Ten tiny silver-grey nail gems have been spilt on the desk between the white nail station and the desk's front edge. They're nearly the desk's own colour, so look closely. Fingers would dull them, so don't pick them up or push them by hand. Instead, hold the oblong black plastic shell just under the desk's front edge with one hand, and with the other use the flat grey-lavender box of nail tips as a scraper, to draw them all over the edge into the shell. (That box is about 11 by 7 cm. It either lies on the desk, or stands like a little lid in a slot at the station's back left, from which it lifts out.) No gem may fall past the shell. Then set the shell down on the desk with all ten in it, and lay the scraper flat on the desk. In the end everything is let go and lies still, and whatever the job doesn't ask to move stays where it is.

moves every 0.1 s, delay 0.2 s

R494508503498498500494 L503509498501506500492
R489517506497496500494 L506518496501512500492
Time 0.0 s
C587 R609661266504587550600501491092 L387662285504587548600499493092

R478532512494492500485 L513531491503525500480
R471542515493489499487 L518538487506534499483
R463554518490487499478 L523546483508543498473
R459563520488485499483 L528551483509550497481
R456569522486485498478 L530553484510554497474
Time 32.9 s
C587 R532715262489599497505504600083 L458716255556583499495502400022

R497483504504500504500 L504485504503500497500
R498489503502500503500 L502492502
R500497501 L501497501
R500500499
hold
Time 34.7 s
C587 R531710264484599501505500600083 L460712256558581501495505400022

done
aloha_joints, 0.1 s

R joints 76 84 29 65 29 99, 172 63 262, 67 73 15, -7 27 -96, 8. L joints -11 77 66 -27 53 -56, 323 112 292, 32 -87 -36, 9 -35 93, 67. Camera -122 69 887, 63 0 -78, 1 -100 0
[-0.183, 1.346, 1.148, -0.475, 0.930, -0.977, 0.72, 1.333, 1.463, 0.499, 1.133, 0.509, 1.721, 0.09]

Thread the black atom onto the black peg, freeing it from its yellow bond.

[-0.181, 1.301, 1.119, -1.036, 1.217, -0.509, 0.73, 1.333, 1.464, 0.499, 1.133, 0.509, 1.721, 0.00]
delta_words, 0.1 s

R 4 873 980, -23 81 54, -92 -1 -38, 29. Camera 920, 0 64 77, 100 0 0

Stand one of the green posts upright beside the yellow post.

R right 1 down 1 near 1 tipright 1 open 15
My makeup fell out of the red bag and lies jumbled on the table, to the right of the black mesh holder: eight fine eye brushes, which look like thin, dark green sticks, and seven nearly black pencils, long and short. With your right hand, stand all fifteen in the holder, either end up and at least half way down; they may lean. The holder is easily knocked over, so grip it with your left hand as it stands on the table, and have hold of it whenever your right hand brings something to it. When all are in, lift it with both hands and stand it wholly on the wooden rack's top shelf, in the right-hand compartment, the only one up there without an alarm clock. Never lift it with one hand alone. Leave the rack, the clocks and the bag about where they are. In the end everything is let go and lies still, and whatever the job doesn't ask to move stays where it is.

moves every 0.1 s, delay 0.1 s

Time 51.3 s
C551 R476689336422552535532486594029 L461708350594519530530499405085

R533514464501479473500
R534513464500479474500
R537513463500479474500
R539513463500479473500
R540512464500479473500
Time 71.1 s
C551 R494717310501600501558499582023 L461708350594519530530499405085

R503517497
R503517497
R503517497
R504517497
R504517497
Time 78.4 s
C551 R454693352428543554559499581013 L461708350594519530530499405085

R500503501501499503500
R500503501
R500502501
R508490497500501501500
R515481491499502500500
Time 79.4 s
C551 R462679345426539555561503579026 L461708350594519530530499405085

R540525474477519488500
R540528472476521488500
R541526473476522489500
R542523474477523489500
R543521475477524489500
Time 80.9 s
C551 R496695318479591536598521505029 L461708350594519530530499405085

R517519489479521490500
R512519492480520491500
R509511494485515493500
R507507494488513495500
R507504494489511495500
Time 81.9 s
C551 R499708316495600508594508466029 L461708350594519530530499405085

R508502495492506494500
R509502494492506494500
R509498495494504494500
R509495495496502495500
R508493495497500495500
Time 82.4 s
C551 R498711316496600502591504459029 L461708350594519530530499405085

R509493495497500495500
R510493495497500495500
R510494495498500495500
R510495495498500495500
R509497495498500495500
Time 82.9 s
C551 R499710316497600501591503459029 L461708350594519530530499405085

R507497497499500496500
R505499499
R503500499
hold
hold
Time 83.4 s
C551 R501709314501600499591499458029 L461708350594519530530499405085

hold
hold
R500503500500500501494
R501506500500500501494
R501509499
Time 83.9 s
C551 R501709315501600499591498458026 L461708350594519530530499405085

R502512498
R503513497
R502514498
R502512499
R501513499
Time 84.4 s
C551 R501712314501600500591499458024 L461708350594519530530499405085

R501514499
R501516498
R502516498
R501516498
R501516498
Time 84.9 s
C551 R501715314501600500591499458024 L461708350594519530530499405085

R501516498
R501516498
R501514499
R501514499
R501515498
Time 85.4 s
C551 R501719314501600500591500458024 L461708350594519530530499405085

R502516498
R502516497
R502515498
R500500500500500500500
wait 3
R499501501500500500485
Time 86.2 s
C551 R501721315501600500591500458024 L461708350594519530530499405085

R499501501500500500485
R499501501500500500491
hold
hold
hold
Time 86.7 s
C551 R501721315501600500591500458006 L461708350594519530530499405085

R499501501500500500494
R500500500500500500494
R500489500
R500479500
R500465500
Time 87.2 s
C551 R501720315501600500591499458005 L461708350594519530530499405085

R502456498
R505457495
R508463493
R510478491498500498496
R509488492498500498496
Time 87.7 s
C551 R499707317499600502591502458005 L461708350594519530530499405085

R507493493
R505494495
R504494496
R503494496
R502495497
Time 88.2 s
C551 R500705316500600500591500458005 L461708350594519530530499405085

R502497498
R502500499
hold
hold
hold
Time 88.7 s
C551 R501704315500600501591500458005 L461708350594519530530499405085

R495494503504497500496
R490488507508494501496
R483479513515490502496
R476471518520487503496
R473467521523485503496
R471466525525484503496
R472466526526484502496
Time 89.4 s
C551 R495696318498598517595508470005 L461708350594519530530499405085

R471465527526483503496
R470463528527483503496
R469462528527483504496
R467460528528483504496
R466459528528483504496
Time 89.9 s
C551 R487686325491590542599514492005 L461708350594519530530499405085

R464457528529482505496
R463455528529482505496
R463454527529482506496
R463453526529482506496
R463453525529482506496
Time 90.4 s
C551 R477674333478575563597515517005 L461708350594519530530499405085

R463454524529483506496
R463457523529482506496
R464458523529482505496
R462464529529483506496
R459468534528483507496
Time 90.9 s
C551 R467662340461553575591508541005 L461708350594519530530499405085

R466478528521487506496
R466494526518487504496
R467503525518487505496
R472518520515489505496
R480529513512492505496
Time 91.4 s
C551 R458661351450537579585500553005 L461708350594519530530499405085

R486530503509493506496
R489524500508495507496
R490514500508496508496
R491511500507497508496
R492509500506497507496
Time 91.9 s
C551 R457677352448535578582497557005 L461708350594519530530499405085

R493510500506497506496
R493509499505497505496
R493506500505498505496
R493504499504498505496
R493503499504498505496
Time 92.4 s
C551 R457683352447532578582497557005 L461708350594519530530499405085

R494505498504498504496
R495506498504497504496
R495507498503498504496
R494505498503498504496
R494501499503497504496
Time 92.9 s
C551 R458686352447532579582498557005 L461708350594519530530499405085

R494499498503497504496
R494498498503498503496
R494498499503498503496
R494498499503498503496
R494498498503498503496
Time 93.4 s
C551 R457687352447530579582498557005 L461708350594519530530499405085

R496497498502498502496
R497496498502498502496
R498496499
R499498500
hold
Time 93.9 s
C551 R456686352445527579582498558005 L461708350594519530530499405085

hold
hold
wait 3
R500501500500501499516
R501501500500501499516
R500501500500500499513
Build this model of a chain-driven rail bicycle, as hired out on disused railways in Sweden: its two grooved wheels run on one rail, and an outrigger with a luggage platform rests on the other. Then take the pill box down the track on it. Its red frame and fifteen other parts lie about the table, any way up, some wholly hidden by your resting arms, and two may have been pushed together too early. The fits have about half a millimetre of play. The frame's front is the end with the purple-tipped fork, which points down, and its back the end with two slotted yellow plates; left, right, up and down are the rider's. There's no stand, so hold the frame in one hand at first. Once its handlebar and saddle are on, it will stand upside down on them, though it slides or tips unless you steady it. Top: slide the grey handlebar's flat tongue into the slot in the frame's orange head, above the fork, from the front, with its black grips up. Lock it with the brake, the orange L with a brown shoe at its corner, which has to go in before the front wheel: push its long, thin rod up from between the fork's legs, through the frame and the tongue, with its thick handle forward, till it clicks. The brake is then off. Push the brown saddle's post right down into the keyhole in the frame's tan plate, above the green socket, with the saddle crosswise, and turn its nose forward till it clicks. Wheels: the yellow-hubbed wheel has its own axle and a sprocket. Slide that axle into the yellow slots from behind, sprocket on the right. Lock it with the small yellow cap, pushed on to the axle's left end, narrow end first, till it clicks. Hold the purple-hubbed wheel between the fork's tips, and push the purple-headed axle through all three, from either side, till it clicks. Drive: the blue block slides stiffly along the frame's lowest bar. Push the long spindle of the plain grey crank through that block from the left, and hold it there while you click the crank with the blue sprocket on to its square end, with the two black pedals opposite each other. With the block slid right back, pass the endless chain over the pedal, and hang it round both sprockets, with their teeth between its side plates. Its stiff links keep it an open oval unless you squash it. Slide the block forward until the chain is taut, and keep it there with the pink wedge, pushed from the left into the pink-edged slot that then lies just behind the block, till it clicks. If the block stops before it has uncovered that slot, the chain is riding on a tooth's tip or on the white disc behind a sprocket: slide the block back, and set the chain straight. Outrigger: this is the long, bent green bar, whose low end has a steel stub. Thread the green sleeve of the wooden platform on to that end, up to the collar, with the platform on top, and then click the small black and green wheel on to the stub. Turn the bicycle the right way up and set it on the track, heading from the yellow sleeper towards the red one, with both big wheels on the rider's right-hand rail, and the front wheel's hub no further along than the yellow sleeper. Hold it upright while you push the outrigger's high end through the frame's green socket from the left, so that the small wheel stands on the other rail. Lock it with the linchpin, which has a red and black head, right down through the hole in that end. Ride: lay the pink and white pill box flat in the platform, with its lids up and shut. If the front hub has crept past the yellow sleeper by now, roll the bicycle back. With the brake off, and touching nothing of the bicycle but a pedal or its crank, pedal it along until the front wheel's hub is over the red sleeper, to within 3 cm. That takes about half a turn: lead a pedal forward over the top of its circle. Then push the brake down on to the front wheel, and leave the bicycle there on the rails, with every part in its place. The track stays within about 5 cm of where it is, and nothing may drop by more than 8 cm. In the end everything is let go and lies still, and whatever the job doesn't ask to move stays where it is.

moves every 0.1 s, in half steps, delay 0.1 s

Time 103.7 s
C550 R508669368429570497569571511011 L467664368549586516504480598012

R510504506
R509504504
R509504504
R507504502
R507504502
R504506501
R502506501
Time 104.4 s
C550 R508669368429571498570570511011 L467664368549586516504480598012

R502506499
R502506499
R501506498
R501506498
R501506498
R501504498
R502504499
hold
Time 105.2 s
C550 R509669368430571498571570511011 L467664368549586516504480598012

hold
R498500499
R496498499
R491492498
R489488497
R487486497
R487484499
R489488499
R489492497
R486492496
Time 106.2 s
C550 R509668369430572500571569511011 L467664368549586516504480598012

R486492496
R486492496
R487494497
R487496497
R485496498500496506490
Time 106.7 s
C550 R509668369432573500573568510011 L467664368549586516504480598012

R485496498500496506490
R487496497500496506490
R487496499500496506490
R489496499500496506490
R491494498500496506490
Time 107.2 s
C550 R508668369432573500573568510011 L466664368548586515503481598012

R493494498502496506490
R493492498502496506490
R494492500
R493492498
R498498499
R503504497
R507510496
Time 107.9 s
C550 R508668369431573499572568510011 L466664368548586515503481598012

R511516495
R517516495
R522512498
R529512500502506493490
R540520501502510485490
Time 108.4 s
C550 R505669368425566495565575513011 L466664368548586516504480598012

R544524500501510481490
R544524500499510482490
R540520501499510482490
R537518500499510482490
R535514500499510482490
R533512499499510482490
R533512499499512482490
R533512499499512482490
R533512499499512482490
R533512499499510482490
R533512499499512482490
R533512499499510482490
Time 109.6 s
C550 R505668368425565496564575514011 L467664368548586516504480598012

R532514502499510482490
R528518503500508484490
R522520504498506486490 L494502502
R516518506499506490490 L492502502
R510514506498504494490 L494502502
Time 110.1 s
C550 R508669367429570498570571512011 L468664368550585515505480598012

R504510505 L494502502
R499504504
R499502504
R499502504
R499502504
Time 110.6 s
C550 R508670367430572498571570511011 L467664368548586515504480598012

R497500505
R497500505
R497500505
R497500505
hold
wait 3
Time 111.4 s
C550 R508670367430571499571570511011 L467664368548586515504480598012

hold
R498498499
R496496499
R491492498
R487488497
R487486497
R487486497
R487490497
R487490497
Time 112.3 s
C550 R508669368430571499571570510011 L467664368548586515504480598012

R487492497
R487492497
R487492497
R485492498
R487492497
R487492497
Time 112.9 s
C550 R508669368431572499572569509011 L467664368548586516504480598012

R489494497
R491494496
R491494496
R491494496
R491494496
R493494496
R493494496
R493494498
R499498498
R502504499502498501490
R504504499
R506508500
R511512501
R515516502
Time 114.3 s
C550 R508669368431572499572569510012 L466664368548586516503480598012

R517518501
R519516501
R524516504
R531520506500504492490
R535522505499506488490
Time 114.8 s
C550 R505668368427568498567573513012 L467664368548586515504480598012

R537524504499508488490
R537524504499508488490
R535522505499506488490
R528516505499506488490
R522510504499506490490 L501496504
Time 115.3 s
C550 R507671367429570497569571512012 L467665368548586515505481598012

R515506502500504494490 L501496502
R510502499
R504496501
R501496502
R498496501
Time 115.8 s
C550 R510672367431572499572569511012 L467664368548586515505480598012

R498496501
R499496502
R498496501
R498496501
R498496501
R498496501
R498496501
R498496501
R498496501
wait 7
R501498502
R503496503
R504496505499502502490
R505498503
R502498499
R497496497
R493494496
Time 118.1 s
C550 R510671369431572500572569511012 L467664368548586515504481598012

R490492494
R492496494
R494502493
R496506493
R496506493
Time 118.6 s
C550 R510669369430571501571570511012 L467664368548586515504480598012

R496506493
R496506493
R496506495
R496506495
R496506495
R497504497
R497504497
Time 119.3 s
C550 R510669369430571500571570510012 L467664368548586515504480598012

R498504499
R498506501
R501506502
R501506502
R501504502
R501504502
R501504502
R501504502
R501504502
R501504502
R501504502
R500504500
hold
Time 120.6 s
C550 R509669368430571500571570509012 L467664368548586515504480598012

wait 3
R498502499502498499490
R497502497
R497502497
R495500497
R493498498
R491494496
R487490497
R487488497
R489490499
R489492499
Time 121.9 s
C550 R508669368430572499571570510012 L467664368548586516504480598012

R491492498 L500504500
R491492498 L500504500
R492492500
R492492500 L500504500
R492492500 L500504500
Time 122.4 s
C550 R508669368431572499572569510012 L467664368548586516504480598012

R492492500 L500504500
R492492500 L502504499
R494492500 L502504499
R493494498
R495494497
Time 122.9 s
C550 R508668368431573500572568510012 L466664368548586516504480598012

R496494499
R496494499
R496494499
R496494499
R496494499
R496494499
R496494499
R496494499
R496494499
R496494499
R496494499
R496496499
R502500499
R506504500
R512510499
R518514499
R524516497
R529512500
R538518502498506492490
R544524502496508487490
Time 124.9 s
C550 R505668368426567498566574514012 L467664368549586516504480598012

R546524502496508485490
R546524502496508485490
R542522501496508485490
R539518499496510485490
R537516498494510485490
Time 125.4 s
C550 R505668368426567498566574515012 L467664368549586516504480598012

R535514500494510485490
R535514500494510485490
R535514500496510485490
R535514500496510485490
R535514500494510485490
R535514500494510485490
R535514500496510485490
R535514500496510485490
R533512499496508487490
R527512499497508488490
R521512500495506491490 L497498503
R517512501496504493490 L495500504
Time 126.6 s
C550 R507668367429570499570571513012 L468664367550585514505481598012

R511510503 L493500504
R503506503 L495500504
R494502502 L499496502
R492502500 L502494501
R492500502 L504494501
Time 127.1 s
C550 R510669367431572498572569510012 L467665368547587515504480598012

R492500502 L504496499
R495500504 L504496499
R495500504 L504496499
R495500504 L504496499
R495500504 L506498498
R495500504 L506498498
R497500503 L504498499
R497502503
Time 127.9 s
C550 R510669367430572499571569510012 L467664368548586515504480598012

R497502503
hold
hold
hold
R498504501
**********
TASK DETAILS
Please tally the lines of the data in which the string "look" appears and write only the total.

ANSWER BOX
2